Why Nigerian Startups Are Avoiding Local IPOs

3 Min Read
Image Credit: World Finance

Nigerian startups are steering clear of listing on the country’s stock exchange — and the weak naira is the biggest culprit.

A new survey by African-focused law firm TLP Advisory shows founders overwhelmingly see the Nigerian Exchange (NGX) as too risky for exits or fundraising, despite the creation of a tech-friendly listing board meant to attract high-growth companies.

By the numbers

  • 0: Startups that have listed on the NGX’s technology board since it launched in 2022.
  • ~65%: How much the naira has lost in value since President Bola Tinubu loosened FX controls in 2023.
  • 76.5%: Nigeria-funded startups holding dollar-denominated capital, according to TLP.
  • >10: New NGX listings between 2021–2024 — none from tech.
  • 5: Nigerian-born unicorns (Flutterwave, OPay, Interswitch, Andela, Moniepoint) — all backed by foreign dollar investors.

What’s happening

Founders say a “currency and foreign exchange mismatch” makes a local IPO unappealing. Even with lighter listing rules — no profit thresholds, lower free-float requirements — the NGX technology board hasn’t attracted a single startup.

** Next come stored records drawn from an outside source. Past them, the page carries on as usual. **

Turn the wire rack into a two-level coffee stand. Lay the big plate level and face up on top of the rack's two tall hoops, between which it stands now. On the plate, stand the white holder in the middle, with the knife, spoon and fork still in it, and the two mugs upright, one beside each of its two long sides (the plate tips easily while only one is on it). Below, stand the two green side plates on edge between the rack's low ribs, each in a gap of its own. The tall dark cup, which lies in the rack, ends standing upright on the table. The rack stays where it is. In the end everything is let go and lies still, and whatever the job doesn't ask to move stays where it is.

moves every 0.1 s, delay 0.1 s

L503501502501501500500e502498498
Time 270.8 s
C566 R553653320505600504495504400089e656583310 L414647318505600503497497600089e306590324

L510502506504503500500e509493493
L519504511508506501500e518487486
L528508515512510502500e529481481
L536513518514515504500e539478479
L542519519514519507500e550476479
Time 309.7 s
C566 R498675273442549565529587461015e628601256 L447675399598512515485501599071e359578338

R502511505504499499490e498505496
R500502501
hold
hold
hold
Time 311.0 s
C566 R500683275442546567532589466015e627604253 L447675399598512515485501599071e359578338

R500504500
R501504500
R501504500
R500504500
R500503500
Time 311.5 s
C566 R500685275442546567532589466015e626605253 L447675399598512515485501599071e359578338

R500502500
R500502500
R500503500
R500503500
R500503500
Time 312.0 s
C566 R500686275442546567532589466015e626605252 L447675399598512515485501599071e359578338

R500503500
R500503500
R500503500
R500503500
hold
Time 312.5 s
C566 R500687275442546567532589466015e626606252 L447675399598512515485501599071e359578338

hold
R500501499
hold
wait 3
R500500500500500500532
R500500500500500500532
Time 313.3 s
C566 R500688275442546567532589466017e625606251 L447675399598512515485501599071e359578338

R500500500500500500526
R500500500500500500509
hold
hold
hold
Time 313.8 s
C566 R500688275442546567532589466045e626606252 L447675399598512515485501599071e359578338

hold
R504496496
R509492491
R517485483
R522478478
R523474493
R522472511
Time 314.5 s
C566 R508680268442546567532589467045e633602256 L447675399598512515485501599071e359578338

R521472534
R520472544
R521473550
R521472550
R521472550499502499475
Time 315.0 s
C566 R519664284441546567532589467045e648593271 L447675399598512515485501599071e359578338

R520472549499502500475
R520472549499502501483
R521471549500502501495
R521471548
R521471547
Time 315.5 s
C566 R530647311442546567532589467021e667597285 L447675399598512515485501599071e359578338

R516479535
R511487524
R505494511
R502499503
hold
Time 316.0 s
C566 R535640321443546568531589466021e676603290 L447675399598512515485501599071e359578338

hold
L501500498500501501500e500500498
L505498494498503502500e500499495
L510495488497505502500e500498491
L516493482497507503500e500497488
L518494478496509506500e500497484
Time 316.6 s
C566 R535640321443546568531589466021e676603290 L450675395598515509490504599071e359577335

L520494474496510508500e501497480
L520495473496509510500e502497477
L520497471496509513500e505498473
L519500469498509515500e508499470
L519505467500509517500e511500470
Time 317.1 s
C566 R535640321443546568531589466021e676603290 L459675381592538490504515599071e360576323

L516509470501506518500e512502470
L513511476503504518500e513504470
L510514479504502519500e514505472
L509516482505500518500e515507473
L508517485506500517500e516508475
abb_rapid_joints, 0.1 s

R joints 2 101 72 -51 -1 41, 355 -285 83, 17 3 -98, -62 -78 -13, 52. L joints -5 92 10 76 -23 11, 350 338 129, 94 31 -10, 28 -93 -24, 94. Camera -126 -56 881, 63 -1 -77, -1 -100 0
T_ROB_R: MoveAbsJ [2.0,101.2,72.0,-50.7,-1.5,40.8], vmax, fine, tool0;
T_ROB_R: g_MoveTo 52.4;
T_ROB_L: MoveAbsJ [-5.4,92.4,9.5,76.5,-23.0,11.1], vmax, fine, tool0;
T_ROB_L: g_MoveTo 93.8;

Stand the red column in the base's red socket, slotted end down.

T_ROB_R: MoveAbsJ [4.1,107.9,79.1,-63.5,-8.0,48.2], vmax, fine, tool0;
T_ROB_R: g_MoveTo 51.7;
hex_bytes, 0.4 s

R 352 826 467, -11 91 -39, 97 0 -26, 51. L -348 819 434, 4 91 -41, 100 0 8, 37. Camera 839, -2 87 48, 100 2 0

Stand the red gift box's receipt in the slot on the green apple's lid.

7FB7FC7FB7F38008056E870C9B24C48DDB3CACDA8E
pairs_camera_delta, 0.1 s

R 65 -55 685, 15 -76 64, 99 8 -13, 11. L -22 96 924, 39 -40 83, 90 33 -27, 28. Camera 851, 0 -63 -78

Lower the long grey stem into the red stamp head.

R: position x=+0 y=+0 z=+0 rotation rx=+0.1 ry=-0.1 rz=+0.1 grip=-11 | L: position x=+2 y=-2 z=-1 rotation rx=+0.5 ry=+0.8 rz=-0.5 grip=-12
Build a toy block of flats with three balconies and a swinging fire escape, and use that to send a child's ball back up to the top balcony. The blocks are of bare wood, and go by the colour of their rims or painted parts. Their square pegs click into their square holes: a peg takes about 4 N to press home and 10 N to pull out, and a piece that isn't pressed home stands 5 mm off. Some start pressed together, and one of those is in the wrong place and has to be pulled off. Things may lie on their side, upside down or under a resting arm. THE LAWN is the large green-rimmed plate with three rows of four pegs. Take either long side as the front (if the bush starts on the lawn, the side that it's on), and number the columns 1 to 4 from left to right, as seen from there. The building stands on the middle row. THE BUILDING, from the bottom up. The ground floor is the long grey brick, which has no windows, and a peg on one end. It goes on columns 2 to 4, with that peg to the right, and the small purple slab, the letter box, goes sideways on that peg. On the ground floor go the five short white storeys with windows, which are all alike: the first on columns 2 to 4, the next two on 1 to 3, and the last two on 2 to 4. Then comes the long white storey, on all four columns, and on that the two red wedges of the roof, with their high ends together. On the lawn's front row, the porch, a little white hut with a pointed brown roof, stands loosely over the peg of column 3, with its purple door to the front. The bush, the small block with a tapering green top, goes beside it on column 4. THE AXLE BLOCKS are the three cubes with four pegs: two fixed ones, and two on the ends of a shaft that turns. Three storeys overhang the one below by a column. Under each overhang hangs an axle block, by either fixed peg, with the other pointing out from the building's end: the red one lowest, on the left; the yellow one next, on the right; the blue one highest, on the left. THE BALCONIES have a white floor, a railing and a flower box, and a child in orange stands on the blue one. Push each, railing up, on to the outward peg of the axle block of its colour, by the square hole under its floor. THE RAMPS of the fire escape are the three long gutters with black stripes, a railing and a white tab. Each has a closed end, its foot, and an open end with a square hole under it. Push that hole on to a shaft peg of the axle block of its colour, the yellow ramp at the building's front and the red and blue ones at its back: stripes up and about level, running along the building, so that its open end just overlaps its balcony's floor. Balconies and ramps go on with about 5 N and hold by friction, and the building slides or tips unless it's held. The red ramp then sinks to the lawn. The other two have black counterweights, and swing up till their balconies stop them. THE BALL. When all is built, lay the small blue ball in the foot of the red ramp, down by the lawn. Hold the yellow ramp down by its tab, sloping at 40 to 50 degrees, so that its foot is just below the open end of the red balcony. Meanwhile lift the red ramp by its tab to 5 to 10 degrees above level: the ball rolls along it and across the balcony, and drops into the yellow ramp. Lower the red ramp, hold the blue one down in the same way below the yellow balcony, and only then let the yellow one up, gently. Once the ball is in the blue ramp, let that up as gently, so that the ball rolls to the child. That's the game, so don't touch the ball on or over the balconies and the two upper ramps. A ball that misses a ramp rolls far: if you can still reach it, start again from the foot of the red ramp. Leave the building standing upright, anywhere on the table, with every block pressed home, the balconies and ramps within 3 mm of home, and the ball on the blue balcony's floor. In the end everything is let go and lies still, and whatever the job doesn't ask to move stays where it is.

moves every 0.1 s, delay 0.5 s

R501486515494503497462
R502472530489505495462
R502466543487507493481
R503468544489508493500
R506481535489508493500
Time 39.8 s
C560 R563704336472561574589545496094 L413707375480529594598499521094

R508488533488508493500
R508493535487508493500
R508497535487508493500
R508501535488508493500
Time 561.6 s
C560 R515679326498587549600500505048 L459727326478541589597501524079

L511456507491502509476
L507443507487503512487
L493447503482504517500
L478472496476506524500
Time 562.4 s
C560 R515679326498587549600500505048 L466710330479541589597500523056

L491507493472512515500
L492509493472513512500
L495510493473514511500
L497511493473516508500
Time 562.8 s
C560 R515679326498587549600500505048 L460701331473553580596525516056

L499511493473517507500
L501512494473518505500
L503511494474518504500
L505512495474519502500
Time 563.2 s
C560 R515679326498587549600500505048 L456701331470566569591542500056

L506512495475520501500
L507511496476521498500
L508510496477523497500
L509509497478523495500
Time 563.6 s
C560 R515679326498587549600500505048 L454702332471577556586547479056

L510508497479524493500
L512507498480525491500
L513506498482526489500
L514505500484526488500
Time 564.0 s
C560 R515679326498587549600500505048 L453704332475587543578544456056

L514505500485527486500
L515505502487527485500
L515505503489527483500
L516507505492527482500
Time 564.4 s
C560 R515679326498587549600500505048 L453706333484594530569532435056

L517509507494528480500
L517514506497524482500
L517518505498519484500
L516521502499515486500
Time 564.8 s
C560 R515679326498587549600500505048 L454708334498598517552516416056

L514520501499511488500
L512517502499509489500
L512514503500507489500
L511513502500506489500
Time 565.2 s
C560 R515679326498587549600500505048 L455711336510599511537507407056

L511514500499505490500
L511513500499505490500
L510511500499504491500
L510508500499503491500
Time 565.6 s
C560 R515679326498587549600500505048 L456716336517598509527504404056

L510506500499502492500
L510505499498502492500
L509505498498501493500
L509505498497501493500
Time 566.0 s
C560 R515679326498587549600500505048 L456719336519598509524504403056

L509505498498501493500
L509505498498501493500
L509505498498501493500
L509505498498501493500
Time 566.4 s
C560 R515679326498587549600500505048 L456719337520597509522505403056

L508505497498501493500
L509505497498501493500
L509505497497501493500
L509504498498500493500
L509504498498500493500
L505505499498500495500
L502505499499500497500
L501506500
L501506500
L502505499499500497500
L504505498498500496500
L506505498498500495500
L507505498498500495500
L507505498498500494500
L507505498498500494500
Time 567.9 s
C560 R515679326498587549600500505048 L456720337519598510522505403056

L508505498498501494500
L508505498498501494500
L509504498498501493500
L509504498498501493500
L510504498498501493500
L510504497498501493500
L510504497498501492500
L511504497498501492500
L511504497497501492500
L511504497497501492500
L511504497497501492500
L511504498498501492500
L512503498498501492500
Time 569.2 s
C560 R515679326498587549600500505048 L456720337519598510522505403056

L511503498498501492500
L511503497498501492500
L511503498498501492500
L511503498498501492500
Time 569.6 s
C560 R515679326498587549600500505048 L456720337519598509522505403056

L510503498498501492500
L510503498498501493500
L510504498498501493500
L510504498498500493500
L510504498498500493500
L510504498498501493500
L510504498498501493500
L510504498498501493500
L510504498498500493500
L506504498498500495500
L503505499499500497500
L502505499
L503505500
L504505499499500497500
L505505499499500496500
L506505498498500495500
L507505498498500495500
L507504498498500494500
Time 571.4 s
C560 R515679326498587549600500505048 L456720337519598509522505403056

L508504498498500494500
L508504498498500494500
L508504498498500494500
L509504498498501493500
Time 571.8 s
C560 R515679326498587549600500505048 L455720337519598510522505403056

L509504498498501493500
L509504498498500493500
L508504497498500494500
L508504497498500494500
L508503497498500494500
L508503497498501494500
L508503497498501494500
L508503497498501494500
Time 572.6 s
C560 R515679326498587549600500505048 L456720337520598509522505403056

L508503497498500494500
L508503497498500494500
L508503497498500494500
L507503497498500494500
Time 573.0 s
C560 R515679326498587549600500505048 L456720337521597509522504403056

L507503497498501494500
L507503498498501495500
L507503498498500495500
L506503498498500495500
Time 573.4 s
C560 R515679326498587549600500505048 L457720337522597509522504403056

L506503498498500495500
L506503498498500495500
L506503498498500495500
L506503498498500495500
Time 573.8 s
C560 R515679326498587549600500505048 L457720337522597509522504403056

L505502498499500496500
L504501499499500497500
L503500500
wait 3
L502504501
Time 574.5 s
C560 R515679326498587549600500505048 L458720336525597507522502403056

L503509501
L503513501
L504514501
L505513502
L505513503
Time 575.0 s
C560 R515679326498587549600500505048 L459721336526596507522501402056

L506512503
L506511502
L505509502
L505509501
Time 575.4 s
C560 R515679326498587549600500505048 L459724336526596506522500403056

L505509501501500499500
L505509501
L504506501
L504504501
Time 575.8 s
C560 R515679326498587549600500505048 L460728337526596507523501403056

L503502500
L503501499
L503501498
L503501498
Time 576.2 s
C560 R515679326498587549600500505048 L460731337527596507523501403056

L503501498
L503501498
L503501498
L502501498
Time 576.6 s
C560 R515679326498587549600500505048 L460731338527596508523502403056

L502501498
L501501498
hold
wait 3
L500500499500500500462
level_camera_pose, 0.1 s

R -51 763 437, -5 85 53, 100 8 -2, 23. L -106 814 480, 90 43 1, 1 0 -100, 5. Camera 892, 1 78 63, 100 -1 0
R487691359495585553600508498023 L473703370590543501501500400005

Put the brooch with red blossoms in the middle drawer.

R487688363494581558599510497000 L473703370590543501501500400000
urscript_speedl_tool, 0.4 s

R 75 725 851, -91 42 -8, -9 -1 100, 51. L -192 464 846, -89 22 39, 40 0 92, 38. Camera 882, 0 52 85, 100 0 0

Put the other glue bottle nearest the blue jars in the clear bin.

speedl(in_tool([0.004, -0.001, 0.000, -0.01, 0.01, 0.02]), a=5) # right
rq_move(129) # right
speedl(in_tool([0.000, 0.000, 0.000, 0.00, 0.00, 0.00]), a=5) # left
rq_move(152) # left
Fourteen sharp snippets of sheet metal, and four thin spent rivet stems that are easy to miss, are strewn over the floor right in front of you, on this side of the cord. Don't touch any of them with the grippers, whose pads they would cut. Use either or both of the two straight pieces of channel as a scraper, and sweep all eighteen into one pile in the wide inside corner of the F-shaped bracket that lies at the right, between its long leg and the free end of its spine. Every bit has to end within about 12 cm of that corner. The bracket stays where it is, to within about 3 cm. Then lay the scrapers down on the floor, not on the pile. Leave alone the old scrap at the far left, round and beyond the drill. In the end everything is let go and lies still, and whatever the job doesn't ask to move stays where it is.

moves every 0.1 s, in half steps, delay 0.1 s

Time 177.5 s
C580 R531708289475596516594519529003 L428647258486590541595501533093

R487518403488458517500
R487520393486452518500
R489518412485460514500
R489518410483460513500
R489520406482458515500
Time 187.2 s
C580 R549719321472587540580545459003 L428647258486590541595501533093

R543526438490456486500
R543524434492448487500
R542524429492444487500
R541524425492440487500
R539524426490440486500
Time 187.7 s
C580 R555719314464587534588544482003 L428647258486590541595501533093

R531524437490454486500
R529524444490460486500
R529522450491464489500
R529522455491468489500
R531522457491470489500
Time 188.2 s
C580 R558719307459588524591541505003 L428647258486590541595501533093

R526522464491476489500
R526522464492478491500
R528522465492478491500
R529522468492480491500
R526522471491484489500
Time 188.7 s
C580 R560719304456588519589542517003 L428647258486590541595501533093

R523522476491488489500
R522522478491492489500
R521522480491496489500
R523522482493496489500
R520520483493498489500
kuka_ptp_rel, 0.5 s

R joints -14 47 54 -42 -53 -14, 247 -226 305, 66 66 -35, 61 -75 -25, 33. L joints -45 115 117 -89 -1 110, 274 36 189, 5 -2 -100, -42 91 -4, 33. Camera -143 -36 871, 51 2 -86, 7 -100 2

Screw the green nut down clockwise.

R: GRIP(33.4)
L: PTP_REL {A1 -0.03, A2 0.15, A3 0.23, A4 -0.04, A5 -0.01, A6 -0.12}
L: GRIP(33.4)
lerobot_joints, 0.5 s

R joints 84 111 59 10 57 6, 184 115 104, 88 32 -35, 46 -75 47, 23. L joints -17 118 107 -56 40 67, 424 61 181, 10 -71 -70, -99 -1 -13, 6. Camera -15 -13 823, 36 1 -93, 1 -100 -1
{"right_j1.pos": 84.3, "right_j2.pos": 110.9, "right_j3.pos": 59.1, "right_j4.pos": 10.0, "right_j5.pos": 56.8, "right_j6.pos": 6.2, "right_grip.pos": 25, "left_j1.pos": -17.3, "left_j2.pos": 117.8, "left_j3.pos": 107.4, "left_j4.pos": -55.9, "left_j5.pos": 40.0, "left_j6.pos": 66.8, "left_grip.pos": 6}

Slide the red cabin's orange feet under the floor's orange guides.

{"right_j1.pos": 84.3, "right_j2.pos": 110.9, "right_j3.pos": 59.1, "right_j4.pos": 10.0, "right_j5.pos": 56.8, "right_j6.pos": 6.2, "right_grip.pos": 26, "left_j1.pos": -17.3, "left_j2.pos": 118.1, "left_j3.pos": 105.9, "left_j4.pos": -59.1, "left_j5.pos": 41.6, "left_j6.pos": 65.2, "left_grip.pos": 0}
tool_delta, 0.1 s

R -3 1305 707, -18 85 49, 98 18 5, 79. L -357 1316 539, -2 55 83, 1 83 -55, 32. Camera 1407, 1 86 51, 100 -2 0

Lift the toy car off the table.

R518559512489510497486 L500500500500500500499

TLP’s survey shows early-stage VCs, who invest largely in dollars, want exits that protect them from FX losses. A listing in naira would expose them to steep devaluation risks.

Why it matters

Nigeria’s unicorn pipeline keeps growing, but the country’s stock market has yet to benefit. The disconnect leaves:

  • Founders seeking offshore exits,
  • Investors avoiding naira exposure,
  • The NGX missing out on Africa’s most active tech ecosystem.

Between the lines

The naira has gained nearly 10% in the past six months, but its long-term volatility still scares founders. FX unpredictability has become a structural risk — one that local markets haven’t solved.

What they’re saying

Dollar-denominated investors expect dollar exits,” TLP writes. “Exchange rate instability makes local listings a foreign exchange risk-management exercise.”

What’s next

TLP is urging the NGX to pursue dual- or cross-listing partnerships with:

  • NASDAQ
  • London Stock Exchange AIM
  • Johannesburg Stock Exchange

Such options could give Nigerian startups a path to dollar-based exits while still connecting with local investors.